Alguien se ha sentado junto a mí sin cotejar su boleto con el recuadro indicativo del número de asiento. No es alguien cualquiera, sino “la cualquier cosa”: ella, la presente dondequiera, llámenla como quieran durante las tres horas que durará mi viaje. Ella me mira en el reojo del sujeto que se sienta a mi lado, y ríe en su sonrisa al mirarme asustado.

Pero alzaré las manos cuando mire a mis padres, aunque detrás mío vengan quienes perecen en la invisibilidad de este silencio que nuestra alegría pisa; nos daremos los bienes para no llenar de malas noticias las arrugas y apretaremos muy hondo los hallados amuletos de suerte.

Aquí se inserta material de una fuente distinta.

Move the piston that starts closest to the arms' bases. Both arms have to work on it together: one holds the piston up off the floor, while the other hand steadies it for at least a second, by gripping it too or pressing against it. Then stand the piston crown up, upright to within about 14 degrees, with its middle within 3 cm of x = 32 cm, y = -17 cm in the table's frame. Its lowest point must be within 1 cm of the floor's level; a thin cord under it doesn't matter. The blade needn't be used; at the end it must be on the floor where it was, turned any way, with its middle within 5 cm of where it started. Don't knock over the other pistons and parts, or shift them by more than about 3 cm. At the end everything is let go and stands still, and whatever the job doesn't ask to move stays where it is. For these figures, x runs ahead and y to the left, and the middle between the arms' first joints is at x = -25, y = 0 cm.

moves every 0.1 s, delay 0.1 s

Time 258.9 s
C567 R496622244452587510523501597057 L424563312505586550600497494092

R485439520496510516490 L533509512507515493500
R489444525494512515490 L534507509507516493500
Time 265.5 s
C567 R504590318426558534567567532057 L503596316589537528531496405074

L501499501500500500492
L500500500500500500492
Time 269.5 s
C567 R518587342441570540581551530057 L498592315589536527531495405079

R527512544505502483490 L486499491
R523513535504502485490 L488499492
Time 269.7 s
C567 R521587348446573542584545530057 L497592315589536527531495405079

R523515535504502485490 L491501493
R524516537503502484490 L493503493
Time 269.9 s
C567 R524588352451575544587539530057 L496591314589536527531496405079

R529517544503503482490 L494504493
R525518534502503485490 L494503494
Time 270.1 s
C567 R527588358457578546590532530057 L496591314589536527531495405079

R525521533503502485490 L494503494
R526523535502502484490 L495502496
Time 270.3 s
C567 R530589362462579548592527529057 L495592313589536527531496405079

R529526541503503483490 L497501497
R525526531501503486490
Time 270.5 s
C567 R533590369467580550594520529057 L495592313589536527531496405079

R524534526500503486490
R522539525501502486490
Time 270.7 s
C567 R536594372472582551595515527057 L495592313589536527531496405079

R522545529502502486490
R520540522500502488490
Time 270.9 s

La fotografía de la muerte yace en mi cuello. Sonríe la carne con su abrupción pasiva, pone trampas de nódulos y voces, para que muera de hambre y no de miedo.

El día que ella venga no estaré aquí. Me iré con los abuelos, con mi hijo dormido. No le daré mis pechos para que los reviente, no le daré mi ovario silencioso, para que crezca en él su niña roca. No dejaré que bese mis axilas, ni que siembre en mis ganglios su semilla. Iré a plantar sandías en el huerto arrasado, en que estuvo mi infancia, sólo tres días.